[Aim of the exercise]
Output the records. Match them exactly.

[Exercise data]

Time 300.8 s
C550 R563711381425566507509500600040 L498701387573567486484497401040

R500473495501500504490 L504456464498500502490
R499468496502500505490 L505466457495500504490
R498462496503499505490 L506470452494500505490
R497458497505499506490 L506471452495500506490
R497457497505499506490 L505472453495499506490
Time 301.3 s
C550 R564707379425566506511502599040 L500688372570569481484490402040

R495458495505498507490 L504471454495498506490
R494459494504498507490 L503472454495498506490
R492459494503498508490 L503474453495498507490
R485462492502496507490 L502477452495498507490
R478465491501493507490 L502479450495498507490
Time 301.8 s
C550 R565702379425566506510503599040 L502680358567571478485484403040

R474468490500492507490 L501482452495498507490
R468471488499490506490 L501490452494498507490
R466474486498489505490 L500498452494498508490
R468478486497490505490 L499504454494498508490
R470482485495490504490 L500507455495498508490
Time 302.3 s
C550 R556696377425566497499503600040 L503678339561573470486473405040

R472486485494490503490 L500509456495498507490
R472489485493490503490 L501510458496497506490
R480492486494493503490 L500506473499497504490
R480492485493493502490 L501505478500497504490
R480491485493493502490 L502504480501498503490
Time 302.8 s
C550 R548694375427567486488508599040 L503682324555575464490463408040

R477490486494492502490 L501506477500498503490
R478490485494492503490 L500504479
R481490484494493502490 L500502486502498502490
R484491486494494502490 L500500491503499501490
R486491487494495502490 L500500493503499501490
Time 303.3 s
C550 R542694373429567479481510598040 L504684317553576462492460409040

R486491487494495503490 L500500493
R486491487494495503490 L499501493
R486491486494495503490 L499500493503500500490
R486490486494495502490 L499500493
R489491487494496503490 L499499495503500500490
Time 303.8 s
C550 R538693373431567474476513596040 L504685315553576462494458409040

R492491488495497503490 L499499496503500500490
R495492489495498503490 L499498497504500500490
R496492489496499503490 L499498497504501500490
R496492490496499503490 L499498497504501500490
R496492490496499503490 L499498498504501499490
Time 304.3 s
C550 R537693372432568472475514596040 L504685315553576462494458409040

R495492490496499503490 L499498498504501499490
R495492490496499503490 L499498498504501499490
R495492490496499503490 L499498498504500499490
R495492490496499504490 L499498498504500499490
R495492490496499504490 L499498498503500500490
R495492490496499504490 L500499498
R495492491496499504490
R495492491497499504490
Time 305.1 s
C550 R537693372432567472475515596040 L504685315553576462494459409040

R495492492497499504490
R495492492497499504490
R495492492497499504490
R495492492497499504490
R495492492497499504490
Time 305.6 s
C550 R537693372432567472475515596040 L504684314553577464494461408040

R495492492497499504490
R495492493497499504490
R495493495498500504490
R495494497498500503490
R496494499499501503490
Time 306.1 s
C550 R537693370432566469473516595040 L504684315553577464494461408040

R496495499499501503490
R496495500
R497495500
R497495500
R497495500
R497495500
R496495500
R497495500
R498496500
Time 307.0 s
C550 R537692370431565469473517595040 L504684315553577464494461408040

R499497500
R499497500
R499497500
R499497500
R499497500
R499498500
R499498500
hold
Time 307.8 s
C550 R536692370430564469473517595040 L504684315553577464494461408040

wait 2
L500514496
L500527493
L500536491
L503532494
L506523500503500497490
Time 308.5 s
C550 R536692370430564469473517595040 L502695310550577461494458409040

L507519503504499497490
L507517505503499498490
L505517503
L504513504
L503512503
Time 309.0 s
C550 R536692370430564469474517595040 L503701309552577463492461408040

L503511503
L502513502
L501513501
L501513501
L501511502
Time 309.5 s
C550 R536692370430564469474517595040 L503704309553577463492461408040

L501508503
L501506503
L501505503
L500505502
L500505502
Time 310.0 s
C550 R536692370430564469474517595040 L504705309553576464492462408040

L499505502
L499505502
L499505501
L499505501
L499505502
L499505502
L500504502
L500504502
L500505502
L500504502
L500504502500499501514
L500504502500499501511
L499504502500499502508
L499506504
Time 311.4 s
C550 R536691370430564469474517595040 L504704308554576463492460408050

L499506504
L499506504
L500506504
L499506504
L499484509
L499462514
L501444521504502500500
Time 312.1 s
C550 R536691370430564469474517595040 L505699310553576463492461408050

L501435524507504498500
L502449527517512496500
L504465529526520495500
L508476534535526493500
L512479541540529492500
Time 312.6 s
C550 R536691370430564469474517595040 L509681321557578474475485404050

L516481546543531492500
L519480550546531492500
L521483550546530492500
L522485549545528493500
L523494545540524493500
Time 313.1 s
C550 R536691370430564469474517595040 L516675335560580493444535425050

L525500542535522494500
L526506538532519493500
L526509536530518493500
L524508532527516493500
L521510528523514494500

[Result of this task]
Time 300.8 s
C550 R563711381425566507509500600040 L498701387573567486484497401040

R500473495501500504490 L504456464498500502490
R499468496502500505490 L505466457495500504490
R498462496503499505490 L506470452494500505490
R497458497505499506490 L506471452495500506490
R497457497505499506490 L505472453495499506490
Time 301.3 s
C550 R564707379425566506511502599040 L500688372570569481484490402040

R495458495505498507490 L504471454495498506490
R494459494504498507490 L503472454495498506490
R492459494503498508490 L503474453495498507490
R485462492502496507490 L502477452495498507490
R478465491501493507490 L502479450495498507490
Time 301.8 s
C550 R565702379425566506510503599040 L502680358567571478485484403040

R474468490500492507490 L501482452495498507490
R468471488499490506490 L501490452494498507490
R466474486498489505490 L500498452494498508490
R468478486497490505490 L499504454494498508490
R470482485495490504490 L500507455495498508490
Time 302.3 s
C550 R556696377425566497499503600040 L503678339561573470486473405040

R472486485494490503490 L500509456495498507490
R472489485493490503490 L501510458496497506490
R480492486494493503490 L500506473499497504490
R480492485493493502490 L501505478500497504490
R480491485493493502490 L502504480501498503490
Time 302.8 s
C550 R548694375427567486488508599040 L503682324555575464490463408040

R477490486494492502490 L501506477500498503490
R478490485494492503490 L500504479
R481490484494493502490 L500502486502498502490
R484491486494494502490 L500500491503499501490
R486491487494495502490 L500500493503499501490
Time 303.3 s
C550 R542694373429567479481510598040 L504684317553576462492460409040

R486491487494495503490 L500500493
R486491487494495503490 L499501493
R486491486494495503490 L499500493503500500490
R486490486494495502490 L499500493
R489491487494496503490 L499499495503500500490
Time 303.8 s
C550 R538693373431567474476513596040 L504685315553576462494458409040

R492491488495497503490 L499499496503500500490
R495492489495498503490 L499498497504500500490
R496492489496499503490 L499498497504501500490
R496492490496499503490 L499498497504501500490
R496492490496499503490 L499498498504501499490
Time 304.3 s
C550 R537693372432568472475514596040 L504685315553576462494458409040

R495492490496499503490 L499498498504501499490
R495492490496499503490 L499498498504501499490
R495492490496499503490 L499498498504500499490
R495492490496499504490 L499498498504500499490
R495492490496499504490 L499498498503500500490
R495492490496499504490 L500499498
R495492491496499504490
R495492491497499504490
Time 305.1 s
C550 R537693372432567472475515596040 L504685315553576462494459409040

R495492492497499504490
R495492492497499504490
R495492492497499504490
R495492492497499504490
R495492492497499504490
Time 305.6 s
C550 R537693372432567472475515596040 L504684314553577464494461408040

R495492492497499504490
R495492493497499504490
R495493495498500504490
R495494497498500503490
R496494499499501503490
Time 306.1 s
C550 R537693370432566469473516595040 L504684315553577464494461408040

R496495499499501503490
R496495500
R497495500
R497495500
R497495500
R497495500
R496495500
R497495500
R498496500
Time 307.0 s
C550 R537692370431565469473517595040 L504684315553577464494461408040

R499497500
R499497500
R499497500
R499497500
R499497500
R499498500
R499498500
hold
Time 307.8 s
C550 R536692370430564469473517595040 L504684315553577464494461408040

wait 2
L500514496
L500527493
L500536491
L503532494
L506523500503500497490
Time 308.5 s
C550 R536692370430564469473517595040 L502695310550577461494458409040

L507519503504499497490
L507517505503499498490
L505517503
L504513504
L503512503
Time 309.0 s
C550 R536692370430564469474517595040 L503701309552577463492461408040

L503511503
L502513502
L501513501
L501513501
L501511502
Time 309.5 s
C550 R536692370430564469474517595040 L503704309553577463492461408040

L501508503
L501506503
L501505503
L500505502
L500505502
Time 310.0 s
C550 R536692370430564469474517595040 L504705309553576464492462408040

L499505502
L499505502
L499505501
L499505501
L499505502
L499505502
L500504502
L500504502
L500505502
L500504502
L500504502500499501514
L500504502500499501511
L499504502500499502508
L499506504
Time 311.4 s
C550 R536691370430564469474517595040 L504704308554576463492460408050

L499506504
L499506504
L500506504
L499506504
L499484509
L499462514
L501444521504502500500
Time 312.1 s
C550 R536691370430564469474517595040 L505699310553576463492461408050

L501435524507504498500
L502449527517512496500
L504465529526520495500
L508476534535526493500
L512479541540529492500
Time 312.6 s
C550 R536691370430564469474517595040 L509681321557578474475485404050

L516481546543531492500
L519480550546531492500
L521483550546530492500
L522485549545528493500
L523494545540524493500
Time 313.1 s
C550 R536691370430564469474517595040 L516675335560580493444535425050

L525500542535522494500
L526506538532519493500
L526509536530518493500
L524508532527516493500
L521510528523514494500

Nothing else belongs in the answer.